Thursday, December 8, 2011

Can Horses Go to Jail for Kicking an Owner?

An interesting question in an era that has witnessed a 5-fold increase in random horse/human violence. Some authorities attribute it to global warming, others impeach the violent content found on television today.  One researcher even found a connection between random, violent acts and the import of so-called Warmbloods from areas of Europe known to support factions with anarchist tendencies.  Then, there is the economic card -- horses being fed sub-standard oats imported from China and non-organic, generic carrots.
In Chapter 26, 'The Vice Squad,' of his marginally best-selling, overly self-centered and wordy book, the author expounds on his newest theory: "Horses are From Somewhere Else & So are Humans."  Through the use of pie-charts, colorful graphs and secretly recorded interviews with agents of the Humane Society, the author expounds on how horse violence has permeated the nation's conscience and forced many worried horse owners to buy cats.  The issue of criminality in the prosecution of what agents have identified as "socio-pathic hairballs," has gone all the way to America's top court in Washington DC, where just yesterday, the Court handed down its preliminary conclusions.  Here we offer the author's interpretation of that ruling.

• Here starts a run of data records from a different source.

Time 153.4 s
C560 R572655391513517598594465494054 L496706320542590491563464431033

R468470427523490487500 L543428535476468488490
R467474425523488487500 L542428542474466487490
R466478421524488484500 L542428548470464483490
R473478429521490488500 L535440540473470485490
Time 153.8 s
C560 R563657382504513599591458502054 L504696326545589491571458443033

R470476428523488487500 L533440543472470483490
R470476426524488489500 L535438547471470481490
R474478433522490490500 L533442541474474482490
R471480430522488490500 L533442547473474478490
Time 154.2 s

"Currently, horses enjoy an immunity from prosecution based on a ruling by the Supreme Court (2-1 with six abstentions), that basically stated that whoever had the larger brain had 'primary responsibility for getting the hell out of the way.'  This point of jurisprudence was argued on that Biblical definition of horses as "dumb beasts," and apparently, since the Court was stacked with Reagan appointees, nobody wanted to cross-examine God.  As such, the Court decided, most punishment handed down would be limited to frowning, finger-pointing and/or banishment to another stable.  Repeat offenders would just move more often."

So there you have it. Looks like no jail time for these four-legged felons. 


Sunday, December 4, 2011

Horseshoer of Leisure -- Until I Tried to Get a Visa Card


In the banker's office one fine morning.  I was feeling smug.  Too smug.  Thought it was time to get one of those Gold Cards!

     Loan Oifficer:  Strumming through a pamphlet entitled: Adjusted Salary Expectations in Isolated Trades.  "Farmer, framer, ferry boat captain, furrier...you're not a furrier?  Hmm.  Furniture finisher, fraud investigator...well, no farrier.  Just what is a farrier?"

{A lot of conversation omitted here as a cheap commercial teasing device.  My publisher swears by this tactic.}

   As I left his office, I pocketed the booklet on Adjusted Salary Expectations in Isolated Trades.  It was published by the American Banking Information Clearinghouse in Elgin, Illinois.  The loan officer was right, farriers weren't listed.  But if I had applied as a magician, a road-reflector technician, an ice-cream man, or a greeting card author, I would have been issued a card.  There was even a card with a $500 limit for 'people currently incarcerated by the United States government.'  But no farriers.